Am I funny enough to write something worth reading? I’m good with a one liner in the boat, how about with a multi-liner on paper. Well, here goes.
We are in the lull between spring fishing and summer fishing, a.k.a. runoff. I could tell you about the Mother’s Day Caddis fishing of last week, or the anticipation and excitement of the Salmon fly hatch right around the corner. Instead I’ll tell you “Don’t lend me your rod!”. I probably shouldn’t advertise it but I have a hard time remembering just how many rods have broken in my hand. It has gotten to the point that every time I cast a customer’s rod I say a small prayer and wince just a little bit. I was reminded of rod breakage just the other day when I fished with a regular who retold the story of the time I took a friend of his on the spring creeks. Said friend broke not one but TWO of my high-end rods in a single day….a record that remains unequaled. I admit that 15 years of guiding has made me a little insensitive to breaking rods but that day hurt a bit.

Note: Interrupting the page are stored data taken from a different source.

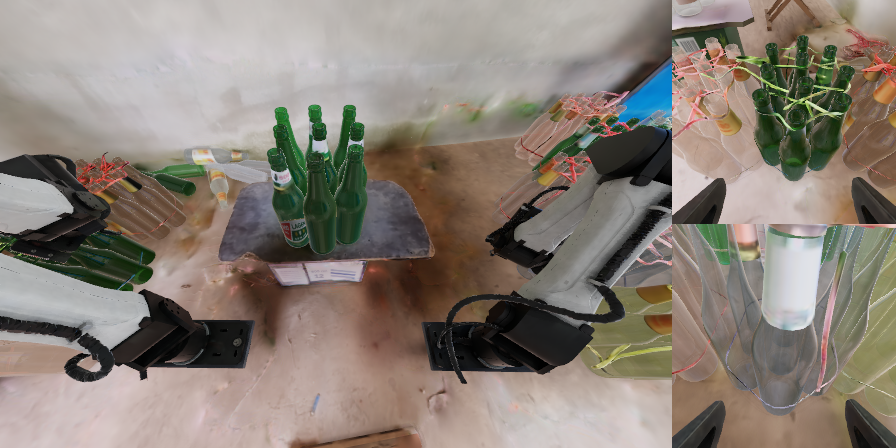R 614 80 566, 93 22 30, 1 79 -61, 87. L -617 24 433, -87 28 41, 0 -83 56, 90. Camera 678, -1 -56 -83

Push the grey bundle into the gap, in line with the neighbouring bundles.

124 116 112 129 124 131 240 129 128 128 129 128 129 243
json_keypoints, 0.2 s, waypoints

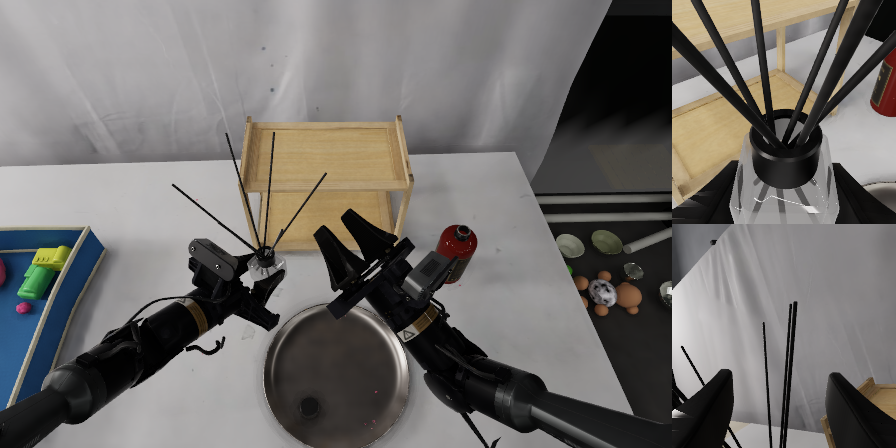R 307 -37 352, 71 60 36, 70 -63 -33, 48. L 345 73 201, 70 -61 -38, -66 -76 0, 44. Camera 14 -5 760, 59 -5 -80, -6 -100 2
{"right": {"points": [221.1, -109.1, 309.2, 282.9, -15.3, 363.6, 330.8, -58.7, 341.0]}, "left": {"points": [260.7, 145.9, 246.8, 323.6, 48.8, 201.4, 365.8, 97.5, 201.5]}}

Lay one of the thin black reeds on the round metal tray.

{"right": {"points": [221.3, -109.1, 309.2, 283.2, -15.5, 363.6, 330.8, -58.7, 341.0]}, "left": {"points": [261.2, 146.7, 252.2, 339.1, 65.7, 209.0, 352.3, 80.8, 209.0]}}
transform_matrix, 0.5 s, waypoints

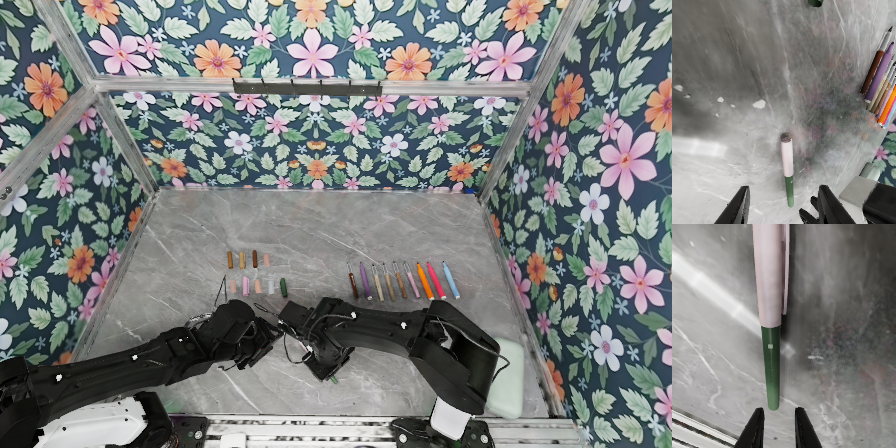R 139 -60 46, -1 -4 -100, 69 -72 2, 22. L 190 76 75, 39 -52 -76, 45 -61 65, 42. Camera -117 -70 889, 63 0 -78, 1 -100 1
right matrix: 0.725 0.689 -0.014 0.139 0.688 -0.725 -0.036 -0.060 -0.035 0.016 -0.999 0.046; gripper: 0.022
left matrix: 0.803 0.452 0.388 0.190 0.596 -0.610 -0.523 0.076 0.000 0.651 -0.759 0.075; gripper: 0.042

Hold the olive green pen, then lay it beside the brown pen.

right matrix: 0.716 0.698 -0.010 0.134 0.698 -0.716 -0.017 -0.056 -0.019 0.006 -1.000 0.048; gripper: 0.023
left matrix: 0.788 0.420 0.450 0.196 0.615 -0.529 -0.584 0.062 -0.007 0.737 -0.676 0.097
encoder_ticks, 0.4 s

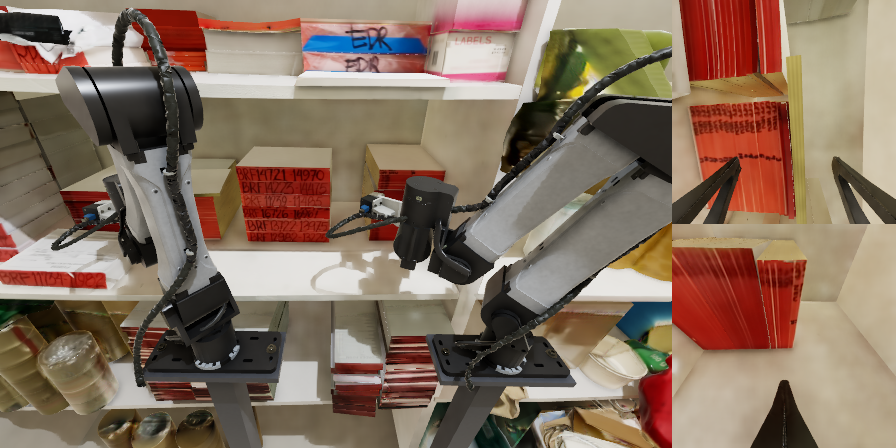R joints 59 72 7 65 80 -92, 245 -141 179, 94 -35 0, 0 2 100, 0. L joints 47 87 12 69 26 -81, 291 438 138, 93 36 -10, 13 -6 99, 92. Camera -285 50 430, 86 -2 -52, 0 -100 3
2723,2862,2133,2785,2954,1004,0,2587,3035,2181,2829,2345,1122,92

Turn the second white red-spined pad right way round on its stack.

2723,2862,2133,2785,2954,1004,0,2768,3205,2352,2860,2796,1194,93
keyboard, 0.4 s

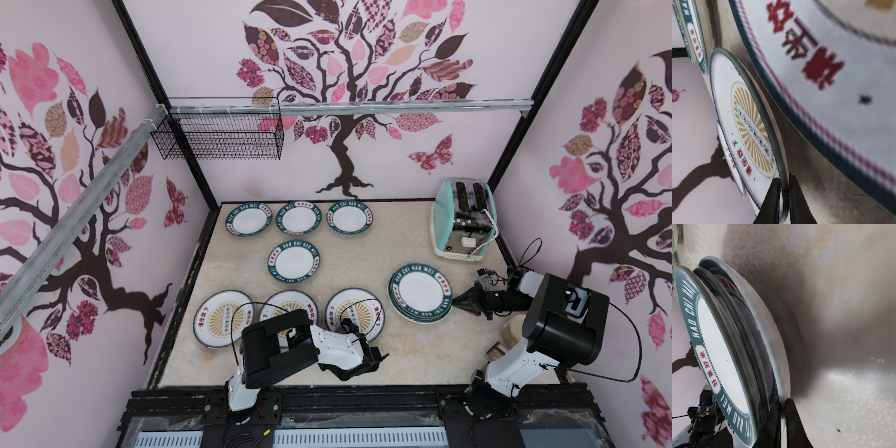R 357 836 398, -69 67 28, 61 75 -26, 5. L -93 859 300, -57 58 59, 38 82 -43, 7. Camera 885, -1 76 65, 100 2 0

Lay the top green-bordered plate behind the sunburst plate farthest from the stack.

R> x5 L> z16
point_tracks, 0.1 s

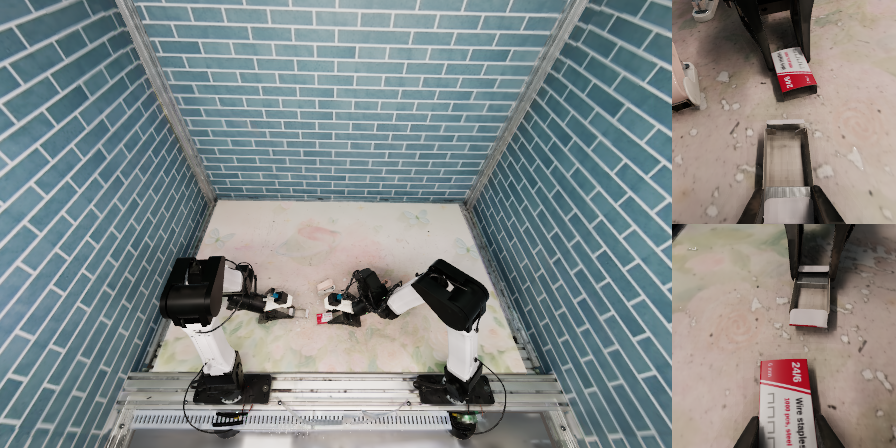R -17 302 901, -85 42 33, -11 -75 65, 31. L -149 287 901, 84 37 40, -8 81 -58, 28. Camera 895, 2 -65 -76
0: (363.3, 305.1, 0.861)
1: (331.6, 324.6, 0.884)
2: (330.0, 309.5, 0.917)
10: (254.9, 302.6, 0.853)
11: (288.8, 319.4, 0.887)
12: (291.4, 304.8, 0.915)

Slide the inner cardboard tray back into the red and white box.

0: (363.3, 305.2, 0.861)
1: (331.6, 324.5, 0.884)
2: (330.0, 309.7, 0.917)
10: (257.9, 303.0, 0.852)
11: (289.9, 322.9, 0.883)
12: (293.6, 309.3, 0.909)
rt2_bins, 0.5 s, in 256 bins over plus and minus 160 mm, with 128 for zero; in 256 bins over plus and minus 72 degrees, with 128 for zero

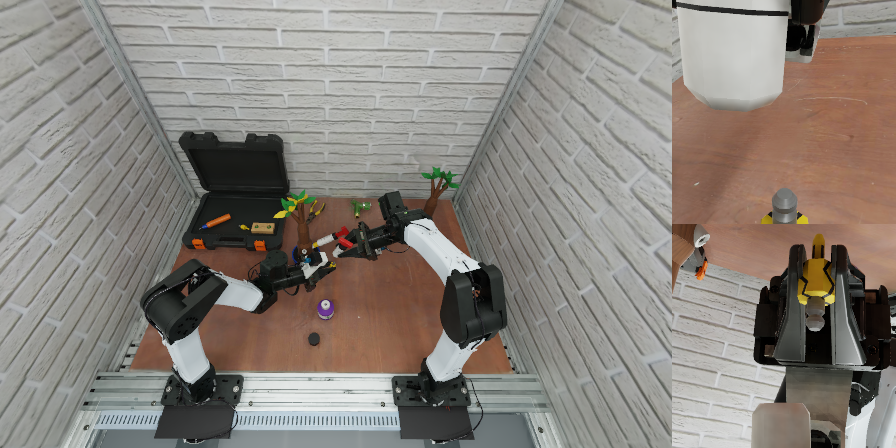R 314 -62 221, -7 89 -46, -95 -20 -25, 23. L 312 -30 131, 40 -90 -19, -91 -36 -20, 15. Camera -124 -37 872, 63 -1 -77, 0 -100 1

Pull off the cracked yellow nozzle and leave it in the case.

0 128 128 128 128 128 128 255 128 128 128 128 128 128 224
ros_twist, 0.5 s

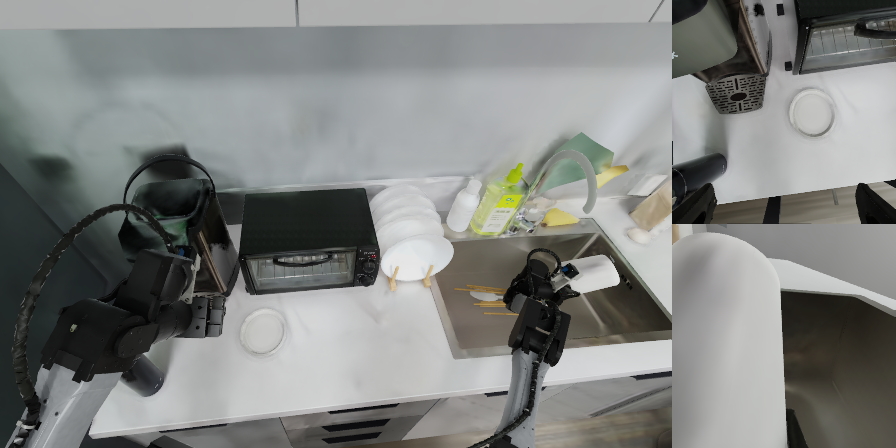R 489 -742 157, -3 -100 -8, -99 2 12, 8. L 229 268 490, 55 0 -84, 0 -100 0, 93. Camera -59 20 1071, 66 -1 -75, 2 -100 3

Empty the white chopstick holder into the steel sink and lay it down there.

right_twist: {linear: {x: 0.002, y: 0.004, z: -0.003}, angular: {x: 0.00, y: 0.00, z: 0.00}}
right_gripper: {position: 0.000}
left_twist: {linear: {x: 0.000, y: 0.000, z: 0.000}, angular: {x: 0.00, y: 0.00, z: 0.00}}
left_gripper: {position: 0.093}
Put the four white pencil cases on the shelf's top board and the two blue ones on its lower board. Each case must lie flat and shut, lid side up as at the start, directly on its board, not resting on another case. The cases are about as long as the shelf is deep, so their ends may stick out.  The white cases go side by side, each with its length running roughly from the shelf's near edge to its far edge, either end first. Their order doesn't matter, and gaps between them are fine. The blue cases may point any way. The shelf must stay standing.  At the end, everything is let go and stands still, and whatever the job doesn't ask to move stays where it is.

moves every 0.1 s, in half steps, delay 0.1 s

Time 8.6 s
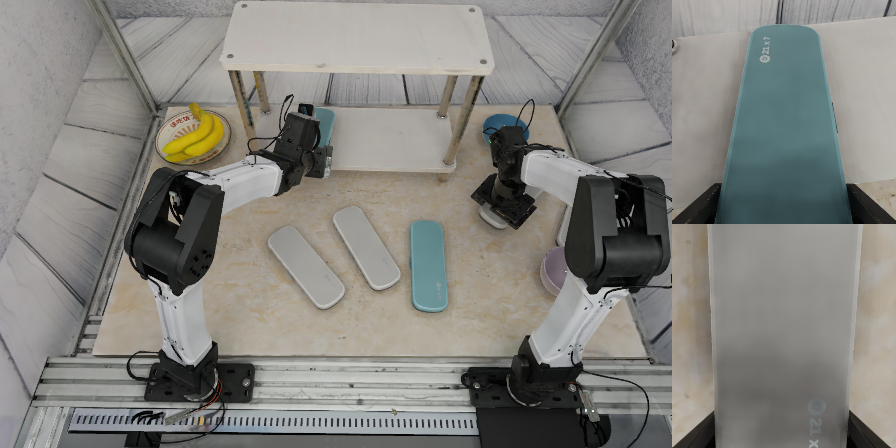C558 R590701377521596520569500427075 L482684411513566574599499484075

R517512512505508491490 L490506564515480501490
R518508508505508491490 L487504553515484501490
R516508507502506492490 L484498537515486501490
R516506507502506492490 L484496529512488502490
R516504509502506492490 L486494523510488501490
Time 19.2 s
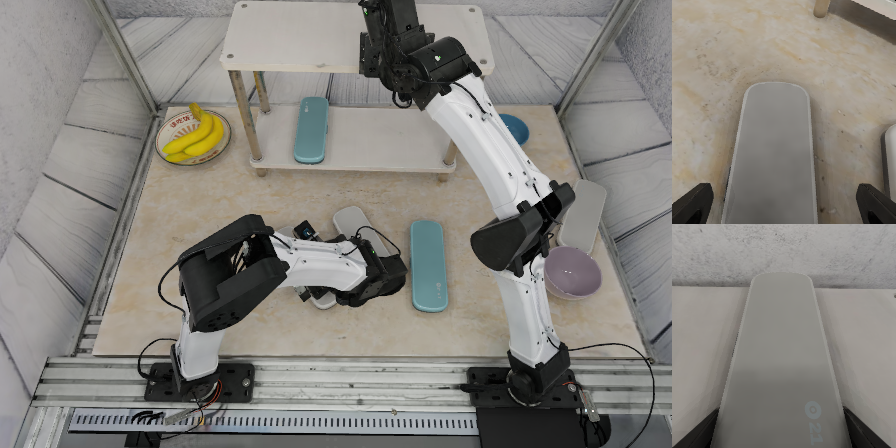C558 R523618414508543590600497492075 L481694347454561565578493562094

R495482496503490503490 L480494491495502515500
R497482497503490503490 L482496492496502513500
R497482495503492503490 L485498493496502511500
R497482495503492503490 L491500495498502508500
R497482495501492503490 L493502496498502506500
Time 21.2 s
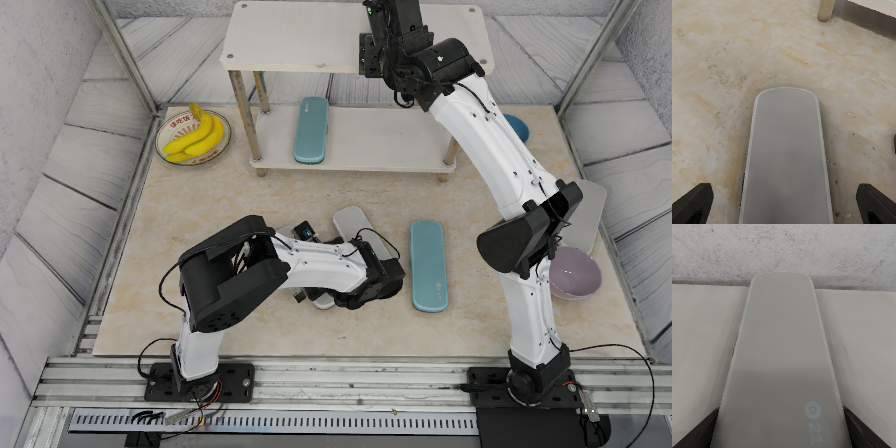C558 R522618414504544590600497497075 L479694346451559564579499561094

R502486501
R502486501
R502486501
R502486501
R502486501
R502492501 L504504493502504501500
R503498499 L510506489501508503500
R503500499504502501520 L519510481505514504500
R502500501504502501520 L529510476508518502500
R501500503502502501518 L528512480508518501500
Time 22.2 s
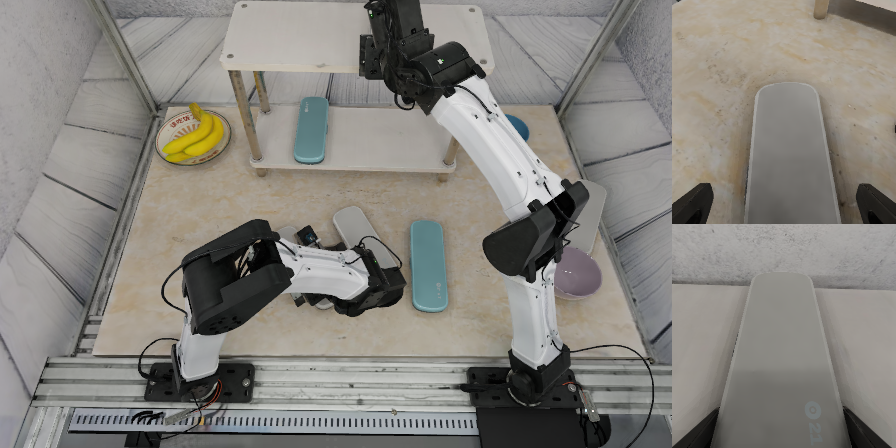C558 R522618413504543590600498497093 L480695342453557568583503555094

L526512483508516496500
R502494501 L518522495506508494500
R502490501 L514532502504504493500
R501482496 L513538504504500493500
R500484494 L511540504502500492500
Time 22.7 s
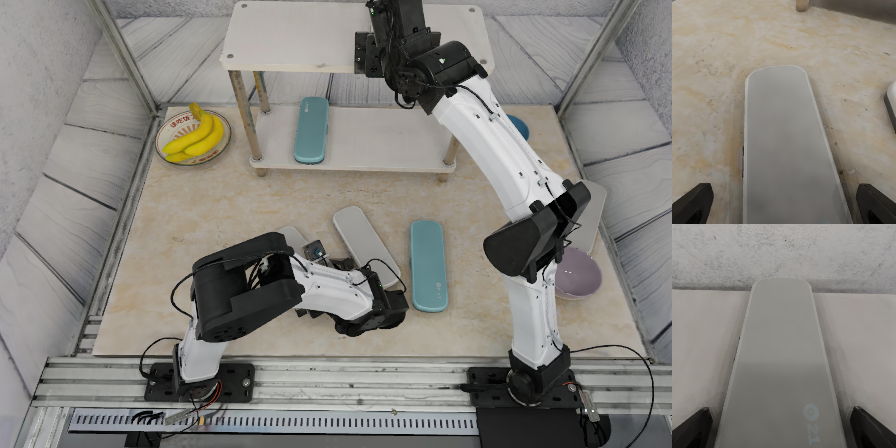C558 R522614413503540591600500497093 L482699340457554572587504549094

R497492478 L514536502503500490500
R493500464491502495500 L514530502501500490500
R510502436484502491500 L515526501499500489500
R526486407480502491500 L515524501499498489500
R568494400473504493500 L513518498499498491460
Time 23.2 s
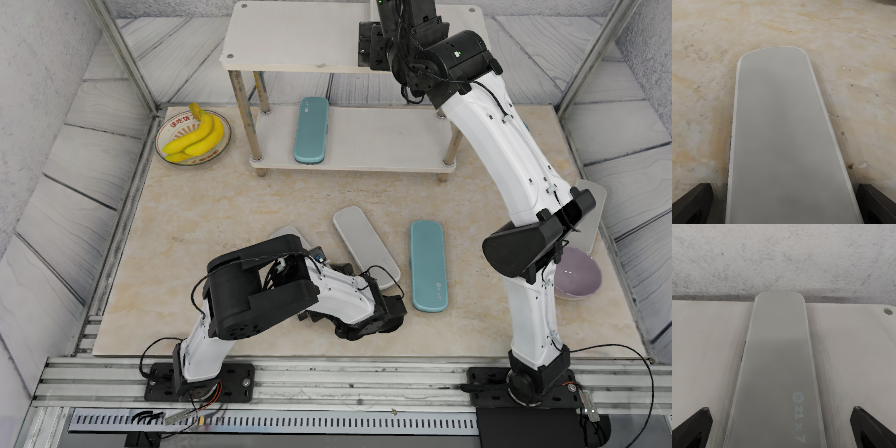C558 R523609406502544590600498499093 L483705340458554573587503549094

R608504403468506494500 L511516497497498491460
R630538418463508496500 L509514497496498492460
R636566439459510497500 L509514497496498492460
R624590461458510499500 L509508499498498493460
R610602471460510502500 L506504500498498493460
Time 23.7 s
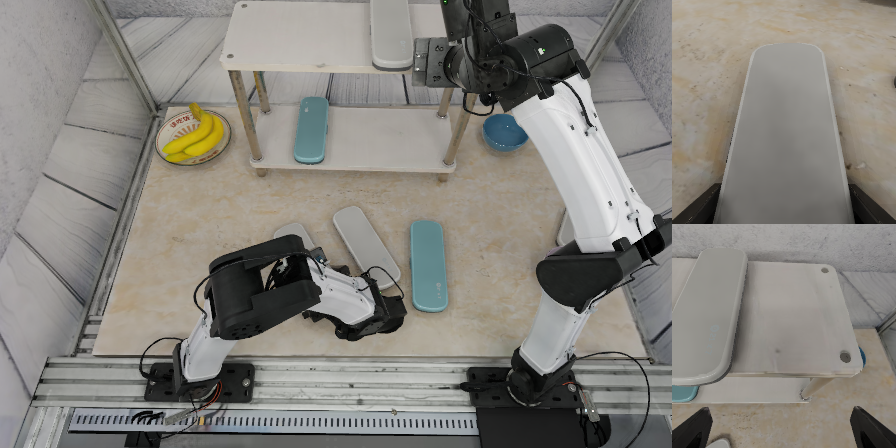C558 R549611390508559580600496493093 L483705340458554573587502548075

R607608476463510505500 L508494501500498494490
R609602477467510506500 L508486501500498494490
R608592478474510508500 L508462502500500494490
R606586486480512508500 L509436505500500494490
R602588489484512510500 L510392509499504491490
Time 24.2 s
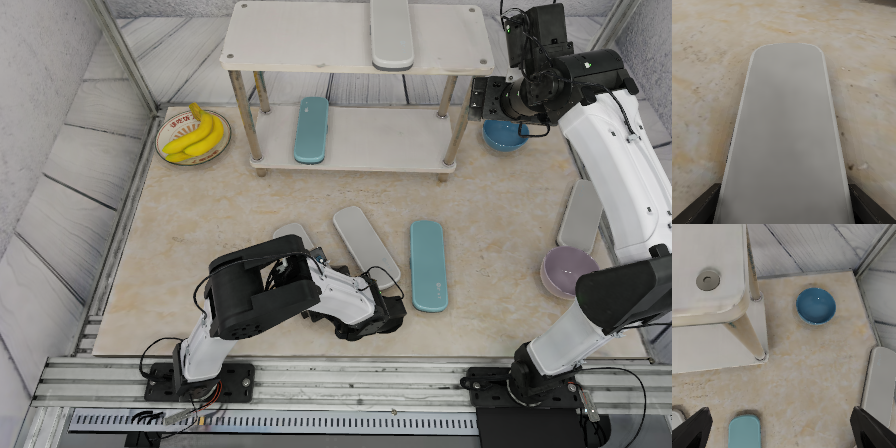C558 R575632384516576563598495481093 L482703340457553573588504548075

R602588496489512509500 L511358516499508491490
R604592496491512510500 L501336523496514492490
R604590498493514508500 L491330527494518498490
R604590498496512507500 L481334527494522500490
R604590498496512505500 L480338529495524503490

Just as often it is the other way around and I am the breaker. One such event sticks in mind above all others. I was guiding the lower Yellowstone and the hopper fishing had “slowed down” late in the day. I felt that, in fact, the fishing was holding steady and suggested that my anglers were suffering from attention deficit issues and just weren’t attending to the details that meant the difference between a successful drift and an ignored one. After some friendly verbal jousting a challenge was presented and accepted. I took the rod, and my angler took the oars…..bad idea. I feel like I won the argument as I hooked a very nice brown in short order. I hooked him on a lovely 9 foot 5 weight and landed him on a ratty 5 foot 9 weight. The rod’s metamorphosis was quick and accompanied by a sickening sound instantly recognizable to all within earshot. Stunned silence was quickly replaced with laughter. While this could have been looked upon as a tragedy by some, this good sport, simply said “what a great end to a great rod”. It was a good reminder for me that I always try to carry with me on the rivers…it’s about the experience, not about the gear.